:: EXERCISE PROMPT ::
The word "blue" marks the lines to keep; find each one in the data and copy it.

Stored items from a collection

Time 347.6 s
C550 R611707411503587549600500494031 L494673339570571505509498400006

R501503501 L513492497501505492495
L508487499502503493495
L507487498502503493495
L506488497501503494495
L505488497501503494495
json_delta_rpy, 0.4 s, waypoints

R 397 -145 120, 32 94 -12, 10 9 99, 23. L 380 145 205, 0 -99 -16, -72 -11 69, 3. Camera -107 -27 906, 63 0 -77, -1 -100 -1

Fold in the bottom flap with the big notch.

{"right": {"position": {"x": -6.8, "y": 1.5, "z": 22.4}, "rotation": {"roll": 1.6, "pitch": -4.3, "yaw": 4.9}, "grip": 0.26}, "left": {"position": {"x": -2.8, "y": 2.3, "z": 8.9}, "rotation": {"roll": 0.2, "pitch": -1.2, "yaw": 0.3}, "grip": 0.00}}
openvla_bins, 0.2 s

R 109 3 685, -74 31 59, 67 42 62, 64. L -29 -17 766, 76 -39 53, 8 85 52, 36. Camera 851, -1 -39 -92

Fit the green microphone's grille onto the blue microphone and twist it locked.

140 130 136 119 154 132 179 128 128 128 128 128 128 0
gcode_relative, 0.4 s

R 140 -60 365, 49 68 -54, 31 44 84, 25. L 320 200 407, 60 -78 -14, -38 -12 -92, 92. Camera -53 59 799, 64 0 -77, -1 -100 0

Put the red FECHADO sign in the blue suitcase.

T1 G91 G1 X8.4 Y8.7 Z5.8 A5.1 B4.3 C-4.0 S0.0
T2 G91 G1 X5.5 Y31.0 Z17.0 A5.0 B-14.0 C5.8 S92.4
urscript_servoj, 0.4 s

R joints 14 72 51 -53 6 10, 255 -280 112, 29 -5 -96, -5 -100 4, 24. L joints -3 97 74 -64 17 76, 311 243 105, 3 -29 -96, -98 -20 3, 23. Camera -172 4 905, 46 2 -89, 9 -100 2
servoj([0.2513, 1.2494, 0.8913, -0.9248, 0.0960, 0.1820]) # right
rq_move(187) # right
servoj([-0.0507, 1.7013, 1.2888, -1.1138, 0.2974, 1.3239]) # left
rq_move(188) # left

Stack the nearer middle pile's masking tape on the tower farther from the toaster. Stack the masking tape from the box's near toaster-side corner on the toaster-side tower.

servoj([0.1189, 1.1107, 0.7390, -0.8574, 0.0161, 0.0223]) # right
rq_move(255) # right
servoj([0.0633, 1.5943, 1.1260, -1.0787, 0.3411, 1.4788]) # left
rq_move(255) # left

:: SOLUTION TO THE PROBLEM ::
Fit the green microphone's grille onto the blue microphone and twist it locked.
Put the red FECHADO sign in the blue suitcase.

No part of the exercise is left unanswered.